Still, he tells her this. “He loved you.”
“I know.”
And he wonders if, like him, she isn’t sure either. Or maybe, if it all feels like a dream now, distant and blurry and imaginary.
He knows he should give her more. That he should ask her how she’s really doing, tell her he’s sorry and that she does have a right to grieve him too, that he doesn’t know why he said what he said before. But the awful thing is, he doesn’t have the energy. That’s something no one tells you about grief either: you don’t know how to be yourself anymore. How to do the things you know you should. How to apologize when grief becomes your words and your actions and your heart.
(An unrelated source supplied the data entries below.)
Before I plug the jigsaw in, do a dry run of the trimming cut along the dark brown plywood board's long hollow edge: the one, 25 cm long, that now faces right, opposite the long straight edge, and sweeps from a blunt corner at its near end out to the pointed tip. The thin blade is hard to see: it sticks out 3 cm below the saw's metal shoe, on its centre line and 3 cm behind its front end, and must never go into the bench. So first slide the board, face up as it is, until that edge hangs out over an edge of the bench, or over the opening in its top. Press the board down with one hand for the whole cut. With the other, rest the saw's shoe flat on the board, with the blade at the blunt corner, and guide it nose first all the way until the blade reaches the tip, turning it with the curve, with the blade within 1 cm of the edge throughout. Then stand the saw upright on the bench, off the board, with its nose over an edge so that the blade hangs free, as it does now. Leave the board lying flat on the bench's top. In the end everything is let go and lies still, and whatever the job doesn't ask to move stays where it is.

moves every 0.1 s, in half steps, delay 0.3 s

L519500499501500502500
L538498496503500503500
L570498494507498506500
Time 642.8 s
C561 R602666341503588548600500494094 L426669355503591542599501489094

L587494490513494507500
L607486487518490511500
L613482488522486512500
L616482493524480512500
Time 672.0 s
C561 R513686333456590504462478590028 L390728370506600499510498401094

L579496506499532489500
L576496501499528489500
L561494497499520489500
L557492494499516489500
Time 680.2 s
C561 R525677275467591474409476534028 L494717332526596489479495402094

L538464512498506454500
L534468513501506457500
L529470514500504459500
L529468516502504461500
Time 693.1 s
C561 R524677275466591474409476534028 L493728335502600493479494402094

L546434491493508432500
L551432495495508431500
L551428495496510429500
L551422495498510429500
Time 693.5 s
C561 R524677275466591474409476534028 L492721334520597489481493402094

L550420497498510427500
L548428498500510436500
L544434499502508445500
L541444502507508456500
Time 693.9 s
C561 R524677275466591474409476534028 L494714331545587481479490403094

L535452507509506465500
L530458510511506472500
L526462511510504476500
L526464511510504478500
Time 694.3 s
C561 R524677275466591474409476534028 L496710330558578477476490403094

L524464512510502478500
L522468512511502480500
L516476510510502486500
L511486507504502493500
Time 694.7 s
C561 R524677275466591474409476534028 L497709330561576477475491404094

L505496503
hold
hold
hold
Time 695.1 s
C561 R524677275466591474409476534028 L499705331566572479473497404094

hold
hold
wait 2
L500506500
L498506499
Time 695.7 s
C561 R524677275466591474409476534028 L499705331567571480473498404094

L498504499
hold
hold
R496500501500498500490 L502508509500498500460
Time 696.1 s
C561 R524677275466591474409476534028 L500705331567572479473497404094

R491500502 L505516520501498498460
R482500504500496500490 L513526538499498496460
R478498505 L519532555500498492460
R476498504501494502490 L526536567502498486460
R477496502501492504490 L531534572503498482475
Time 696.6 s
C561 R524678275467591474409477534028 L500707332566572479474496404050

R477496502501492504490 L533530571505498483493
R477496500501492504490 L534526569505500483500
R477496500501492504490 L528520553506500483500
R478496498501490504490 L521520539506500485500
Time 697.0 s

Silently, he finishes his drink. It’s his fifth. Or possibly sixth. And finally, asks the only thing he can force himself to say.
“Do you have a ride home?”
Satine shrugs. “My pilot’s at the Temple. I’m staying in the Dignitaries’ Suites in the Senate Dome.”
He nods. And suddenly he feels so stupid—he’s sitting here in a dive bar with the one person in the galaxy who might actually understand the enormous black hole in his chest, and he somehow hasn’t managed to say a single thing that matters. He wants to cry. Wants to tell her every single memory that’s popped into his head these past few days, how Obi-Wan couldn't stand mustard on his sandwiches, how Obi-Wan rubbed his back all night when he was up sick with the stomach bug when he was ten, how Obi-Wan used to drum his fingers on the controls of the ship because piloting made him nervous, how Obi-Wan’s laugh sounded like every good thing in the galaxy piled together. How losing him felt like he’d been hollowed out, like a lightsaber had swept through his insides and cauterized the wound, leaving only this empty, burnt up thing in his chest where his heart should be.
Satine’s eyes are red. She finishes her drink.
Anakin stands and pushes in his bar stool and draws his hood back up to his ears as he says, softly, “I’ll walk you there.”